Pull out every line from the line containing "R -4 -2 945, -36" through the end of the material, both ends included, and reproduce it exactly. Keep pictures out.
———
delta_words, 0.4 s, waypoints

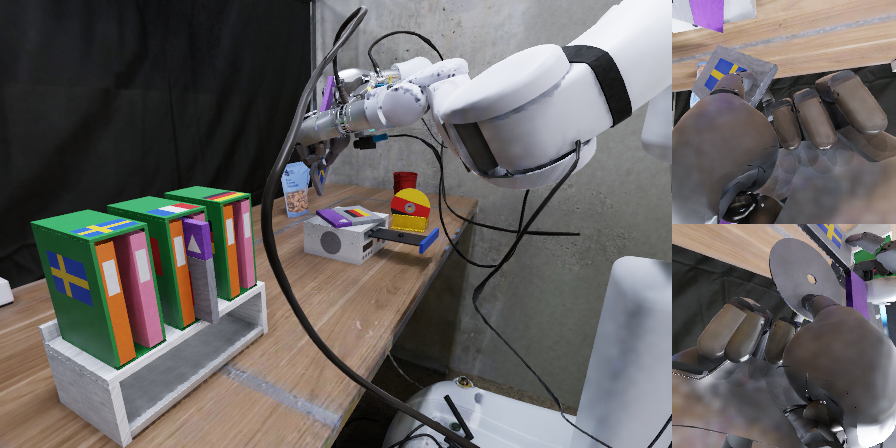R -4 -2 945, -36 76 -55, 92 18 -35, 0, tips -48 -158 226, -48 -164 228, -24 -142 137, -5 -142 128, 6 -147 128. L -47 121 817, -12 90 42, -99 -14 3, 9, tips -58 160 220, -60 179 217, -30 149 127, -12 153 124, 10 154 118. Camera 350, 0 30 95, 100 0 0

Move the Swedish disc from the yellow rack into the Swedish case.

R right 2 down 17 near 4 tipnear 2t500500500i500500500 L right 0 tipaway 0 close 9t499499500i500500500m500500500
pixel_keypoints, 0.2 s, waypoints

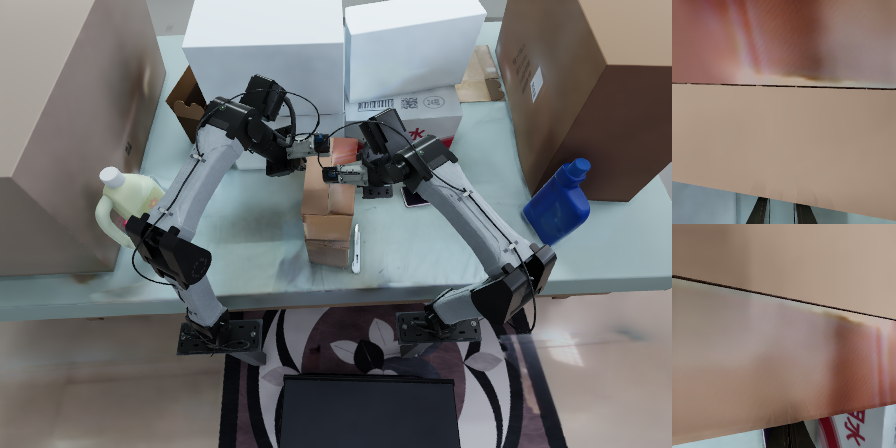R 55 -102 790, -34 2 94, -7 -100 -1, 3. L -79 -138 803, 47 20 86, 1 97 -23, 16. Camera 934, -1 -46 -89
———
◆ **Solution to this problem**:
R -4 -2 945, -36 76 -55, 92 18 -35, 0, tips -48 -158 226, -48 -164 228, -24 -142 137, -5 -142 128, 6 -147 128. L -47 121 817, -12 90 42, -99 -14 3, 9, tips -58 160 220, -60 179 217, -30 149 127, -12 153 124, 10 154 118. Camera 350, 0 30 95, 100 0 0

Move the Swedish disc from the yellow rack into the Swedish case.

R right 2 down 17 near 4 tipnear 2t500500500i500500500 L right 0 tipaway 0 close 9t499499500i500500500m500500500
pixel_keypoints, 0.2 s, waypoints

R 55 -102 790, -34 2 94, -7 -100 -1, 3. L -79 -138 803, 47 20 86, 1 97 -23, 16. Camera 934, -1 -46 -89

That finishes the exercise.